監督発案の豪州船上パーティーは船酔いと酒酔いのWパンチ
飲みなれない白ワイン
……と、ここで終われば美しい思い出ですが、なにせ揺れる船の上。あっという間にビールは底を突いてしまい、あるのは普段飲みなれない白ワインだけ。もう、船酔いと酒酔いのダブルで大変ですよ。トイレに駆け込む選手がいたかと思えば、その辺で吐いた人もいました。出港前に「絶対に海に飛び込んだり、誰かを突き落としたりしないように」とクギを刺されていただけに、海に吐くこともできなかった。酔って誰かが海に落ちたりでもしたら、それこそ一大事だったでしょう。

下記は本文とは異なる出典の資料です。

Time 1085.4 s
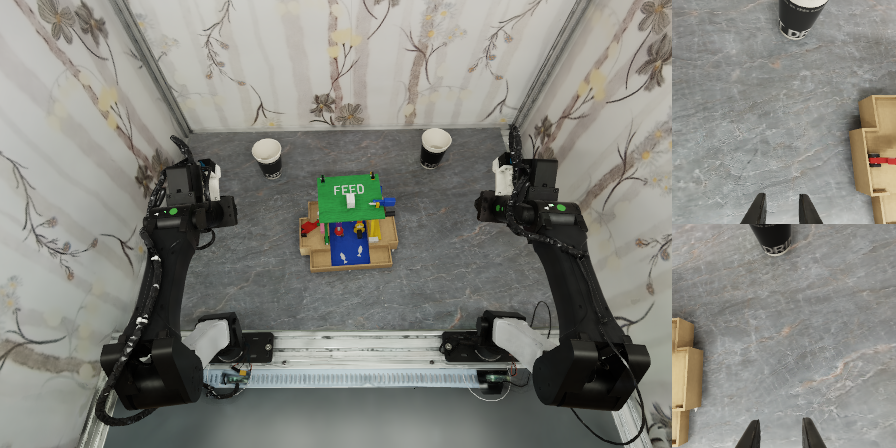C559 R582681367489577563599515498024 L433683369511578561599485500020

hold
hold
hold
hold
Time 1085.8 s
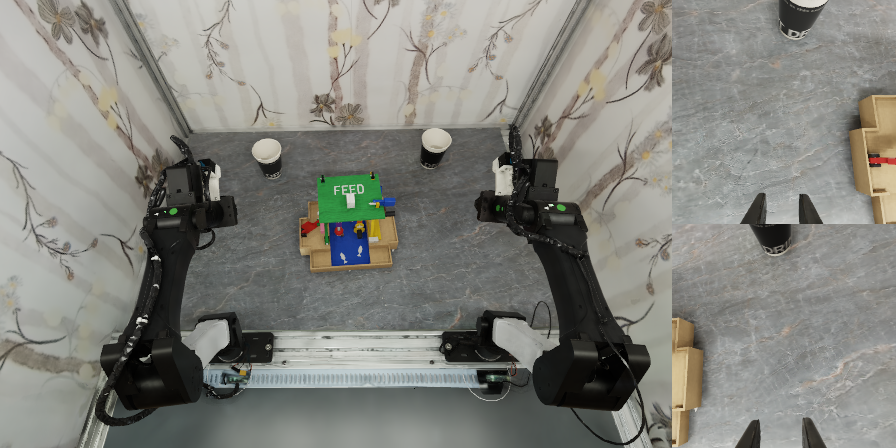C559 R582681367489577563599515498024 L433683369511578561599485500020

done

このクルージング船によるパーティーの企画立案者、それがボビー・バレンタイン監督(70)でした。確認したわけではありませんけど、少なくとも日本人の首脳陣やフロントには船上パーティーという発想はなかったはず。そんな奇想天外なイベントを企画できたのは、ボビーしかいませんからね。
2005年のロッテはペナントレースで2位ながら、プレーオフで首位ソフトバンクを倒して31年ぶりのリーグ優勝を果たしました。当時は「下克上」などと言われたものです。今年のロッテも目下2位と好調なだけに、OBとしても期待しています。
僕はロッテで長くクローザーを務め、その後、メジャーや巨人などでプレーしました。そうした経験や思い出などを、この連載で振り返っていこうと思っています。